TABLE 4.
Summary of progression‐free and overall survival outcomes
| Parameter | Safety Part Arm A + Expansion Part Zolbetuximab 800/600 mg/m2 (n = 15) | Safety Part Arm B Zolbetuximab 1000 mg/m2 (n = 3) |
|---|---|---|
| PFS events, n (%) | 14 (93.3) | 3 (100.0) |
| Duration of PFS (months) a | ||
| Median (95% CI) | 2.6 (0.9–2.8) | 1.7 (1.2–2.1) |
| Range | 0.10–11.07 | 1.18–2.10 |
| Duration of OS (months) a | ||
| Median (95% CI) | 4.4 (2.6–11.4) | 6.4 (2.9–6.8) |
| Range | 1.77–13.96 | 2.89–6.83 |
| Follow‐up time (months) b | ||
| Median (95% CI) | NE (2.5–NE) | NE (NE–NE) |
PFS was defined as the time from start of zolbetuximab treatment until death from any cause or radiographic disease progression per RECIST v1.1, whichever occurred first.

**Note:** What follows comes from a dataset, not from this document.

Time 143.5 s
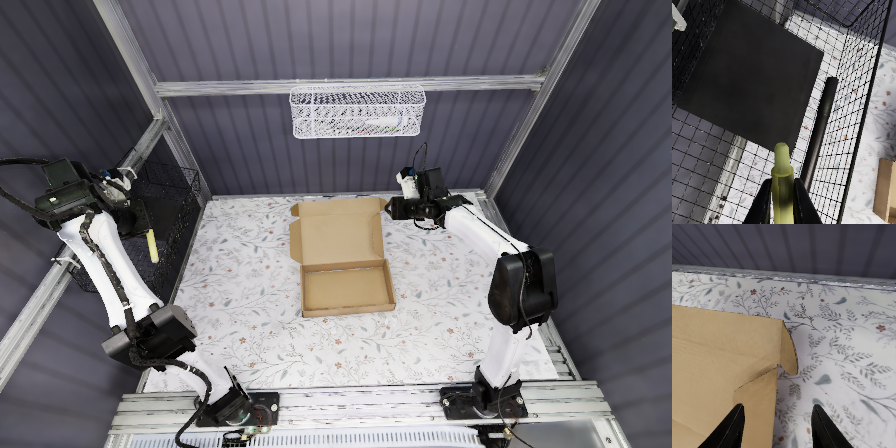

For patients with none of these events, PFS was censored based on the rules defined in the statistical analysis plan.
Abbreviations: CI, confidence interval; NE, not estimable; OS, overall survival; PFS, progression‐free survival; RECIST v1.1, response evaluation criteria in solid tumors version 1.1.
a
Based on Kaplan–Meier estimate.
b
Based on reverse Kaplan–Meier estimate.